Mr Martin Esoun Benjamin, Chief Executive Officer of the Millennium Development Authority, on Thursday, said the solution to land-related problems, lies to a large extent, with the agencies charged with the delivery of land survey and land and estate valuation.
He said Ghana's inadequate land policy and regulatory framework and underdeveloped land registration problem accounted for the large numbers of land-related disputes pending before our law courts and said these problems had impact of growth and development of the country especially the agricultural sector.
Mr Esoun Benjamin said this when he chaired the 40th Anniversary lecture of the Ghana Institution of Surveyors.
Surveyors are people with the art of science of valuing and describing all land properties, managing and developing estates and have the ability of making measurement to determine positions above or beneath the surface of the earth.
Mr Esoun Benjamin said: “Your Institution may therefore be the only one which better understands the basis of the many pockets of land disputes in Ghana and the ineffectiveness of the planning systems of our cities, towns and villages, as your members work hand-in-had with the Town and Country Planning departments at various levels.”

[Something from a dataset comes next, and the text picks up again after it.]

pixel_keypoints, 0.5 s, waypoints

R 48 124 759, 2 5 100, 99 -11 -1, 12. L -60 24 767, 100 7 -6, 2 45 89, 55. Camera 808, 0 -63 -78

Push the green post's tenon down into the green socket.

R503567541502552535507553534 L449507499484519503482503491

Connecting the work of a surveyor to his outfit the Millennium Development Authority, he said the goal of the MDA was poverty reduction through economic growth and agricultural transformation and noted that improved land tenure for existing land users and to facilitate access to land for commercial crops in the Districts under the Millennium Challenge Account (MCA) was critical.

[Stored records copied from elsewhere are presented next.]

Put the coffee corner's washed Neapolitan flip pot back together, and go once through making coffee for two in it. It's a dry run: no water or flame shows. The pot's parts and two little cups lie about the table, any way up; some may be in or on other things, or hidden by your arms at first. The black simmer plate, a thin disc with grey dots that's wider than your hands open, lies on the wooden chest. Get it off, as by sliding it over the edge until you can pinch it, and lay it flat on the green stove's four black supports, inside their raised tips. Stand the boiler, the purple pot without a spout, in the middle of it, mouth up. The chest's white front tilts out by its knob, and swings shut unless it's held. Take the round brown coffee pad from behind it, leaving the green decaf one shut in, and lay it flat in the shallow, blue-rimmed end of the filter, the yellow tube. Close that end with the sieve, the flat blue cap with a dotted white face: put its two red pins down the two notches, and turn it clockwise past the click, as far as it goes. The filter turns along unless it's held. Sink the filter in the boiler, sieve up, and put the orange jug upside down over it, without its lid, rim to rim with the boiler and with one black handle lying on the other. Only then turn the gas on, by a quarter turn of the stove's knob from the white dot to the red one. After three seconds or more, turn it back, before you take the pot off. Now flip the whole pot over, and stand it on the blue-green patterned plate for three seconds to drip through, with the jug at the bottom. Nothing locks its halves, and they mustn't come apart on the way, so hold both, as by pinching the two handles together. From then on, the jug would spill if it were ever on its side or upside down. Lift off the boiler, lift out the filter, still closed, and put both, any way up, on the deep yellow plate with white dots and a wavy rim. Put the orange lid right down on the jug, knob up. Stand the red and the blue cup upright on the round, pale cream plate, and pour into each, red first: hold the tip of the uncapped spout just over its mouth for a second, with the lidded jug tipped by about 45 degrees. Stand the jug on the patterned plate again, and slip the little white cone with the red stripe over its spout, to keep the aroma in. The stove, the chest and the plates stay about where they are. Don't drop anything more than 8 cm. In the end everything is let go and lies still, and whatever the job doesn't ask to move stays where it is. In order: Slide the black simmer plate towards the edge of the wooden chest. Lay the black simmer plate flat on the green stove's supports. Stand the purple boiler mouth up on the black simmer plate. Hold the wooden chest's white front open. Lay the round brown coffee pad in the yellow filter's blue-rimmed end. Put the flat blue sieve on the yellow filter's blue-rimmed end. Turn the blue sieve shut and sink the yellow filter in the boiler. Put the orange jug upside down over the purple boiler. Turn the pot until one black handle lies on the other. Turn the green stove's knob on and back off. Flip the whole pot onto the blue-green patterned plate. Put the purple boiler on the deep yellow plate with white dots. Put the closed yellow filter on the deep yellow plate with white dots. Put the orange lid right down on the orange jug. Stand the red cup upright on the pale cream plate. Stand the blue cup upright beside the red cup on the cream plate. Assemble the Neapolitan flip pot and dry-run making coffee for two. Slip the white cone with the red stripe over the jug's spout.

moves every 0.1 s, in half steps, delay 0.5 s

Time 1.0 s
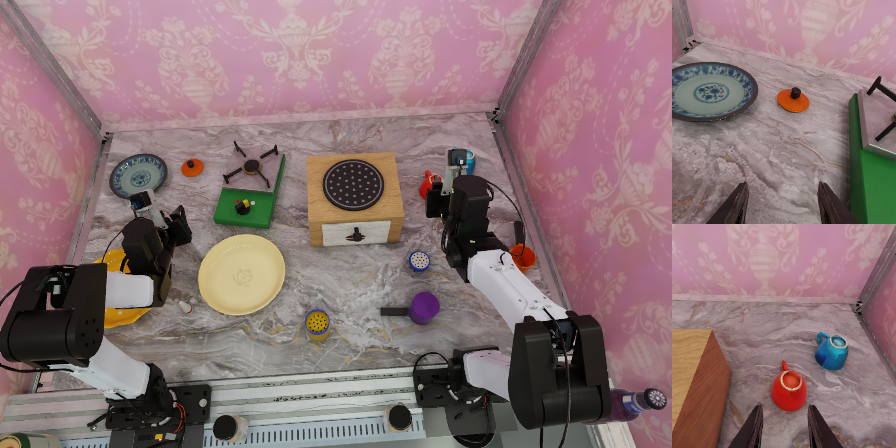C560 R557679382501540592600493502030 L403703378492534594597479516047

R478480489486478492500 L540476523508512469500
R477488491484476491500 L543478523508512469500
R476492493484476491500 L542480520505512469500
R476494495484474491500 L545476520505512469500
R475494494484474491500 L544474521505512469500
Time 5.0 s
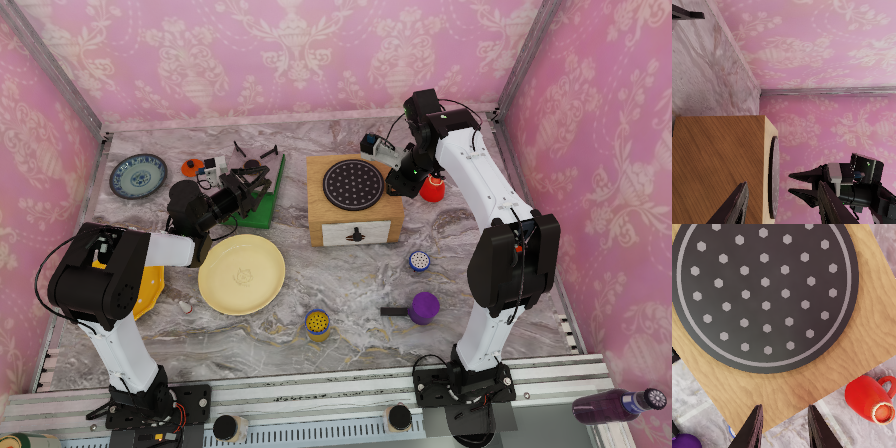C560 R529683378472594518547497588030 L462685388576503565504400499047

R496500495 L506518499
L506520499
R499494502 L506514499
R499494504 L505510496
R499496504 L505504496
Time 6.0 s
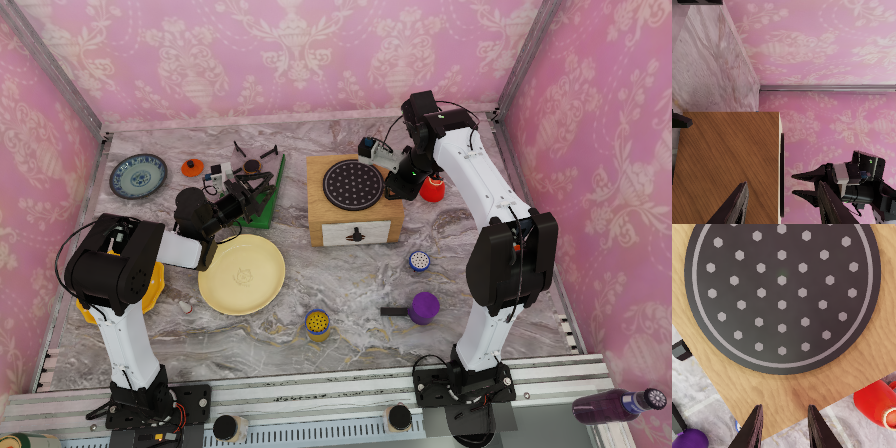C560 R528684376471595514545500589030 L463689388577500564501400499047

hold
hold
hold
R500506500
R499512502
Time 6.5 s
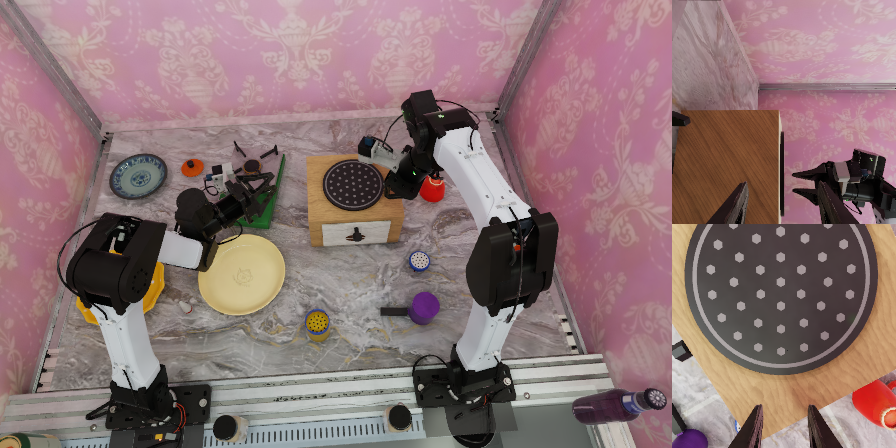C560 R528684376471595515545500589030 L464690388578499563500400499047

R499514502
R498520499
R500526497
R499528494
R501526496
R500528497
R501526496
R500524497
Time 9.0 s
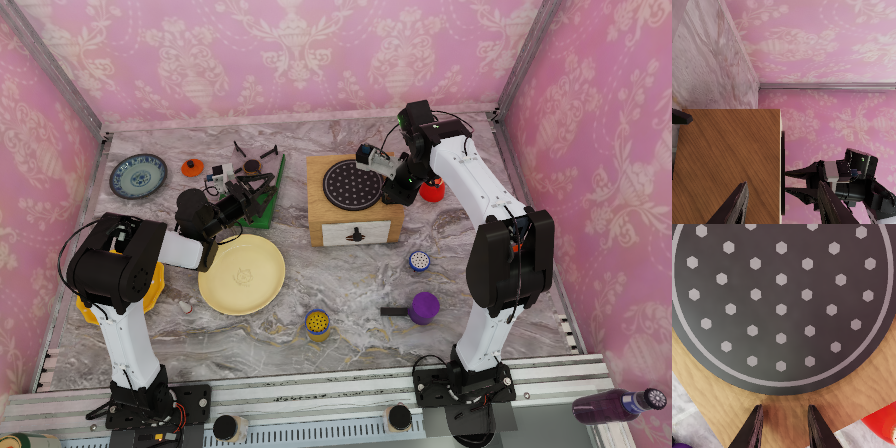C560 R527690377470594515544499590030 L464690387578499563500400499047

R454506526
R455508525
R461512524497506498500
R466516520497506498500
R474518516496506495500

The MCA is a development fund announced by former President Bush with the purpose of promoting economic growth in developing countries like Ghana.

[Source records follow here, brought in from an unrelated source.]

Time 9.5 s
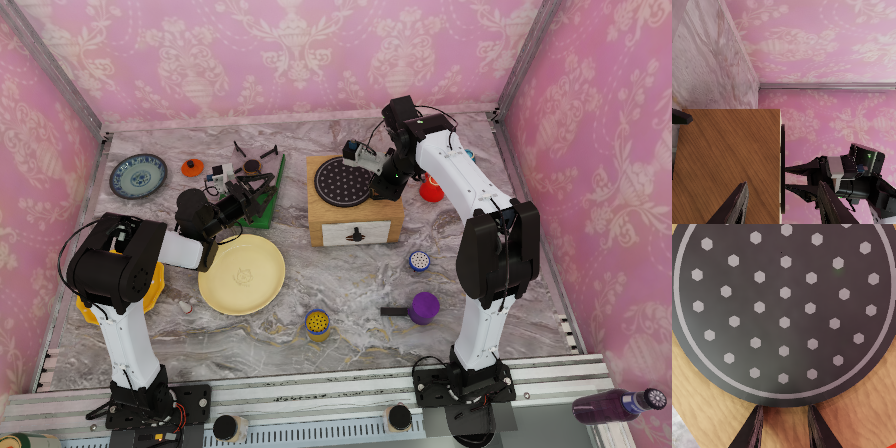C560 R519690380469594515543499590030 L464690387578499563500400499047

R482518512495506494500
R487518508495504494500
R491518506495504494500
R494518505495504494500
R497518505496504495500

Mr Esoun Benjamin pointed out that easy access to land underpinned the success of some of the project of the MCA Ghana programme and called for the sustainability of land reforms as the cornerstone to any successful revolution in agriculture.
Mr Jonathan Allotey Abbosey, President of the Ghana Institution of Surveyors, who gave the lecture on the topic: “The Achievement of the Millennium Development Goals (MDGs) in Ghana: A Reality or a Mirage? The Role of the Surveyor,” said the surveyor had a key role to play in the achievement of MDG 7 which focused on environmental sustainability.
MDG 7 stipulates that member states should ensure environmental sustainability by 2015 by integrating the principles of sustainable development into country's policies and programmes and halving the proportion of people without sustainable access to safe drinking water and basic sanitation.
Mr Abbosey said land degradation, slum and informal settlements, forest depletion, insanitary conditions and pollution of water bodies took place on land which is considered a critical resource needed for the achievement of the MDGs.
He therefore called for further efforts by the government to operationalise the MDGs and integrate them in its day-to-day activities since they are considered as the basic or minimum requirements in the provision of social services and infrastructure.
Mr Abbosey also called for a well-motivated human resource, cost effective and transparent land administration system and up to date spatial data including orthophoto maps and plans of customary lands.
“Surveyors have a key role in land administration and management and our records say that only about 20 percent of the country has large scale maps,” he said.
He called on customary land owners with large tracts of land to engage the services of professional surveyors with relevant expertise if even on a part time basis to assist them manage their lands.
Mr Abbosey stressed that surveyors had a critical role to play in the achievement of the MDGs.
About 65 newly qualified members who have passed the institution's examination were admitted into the profession.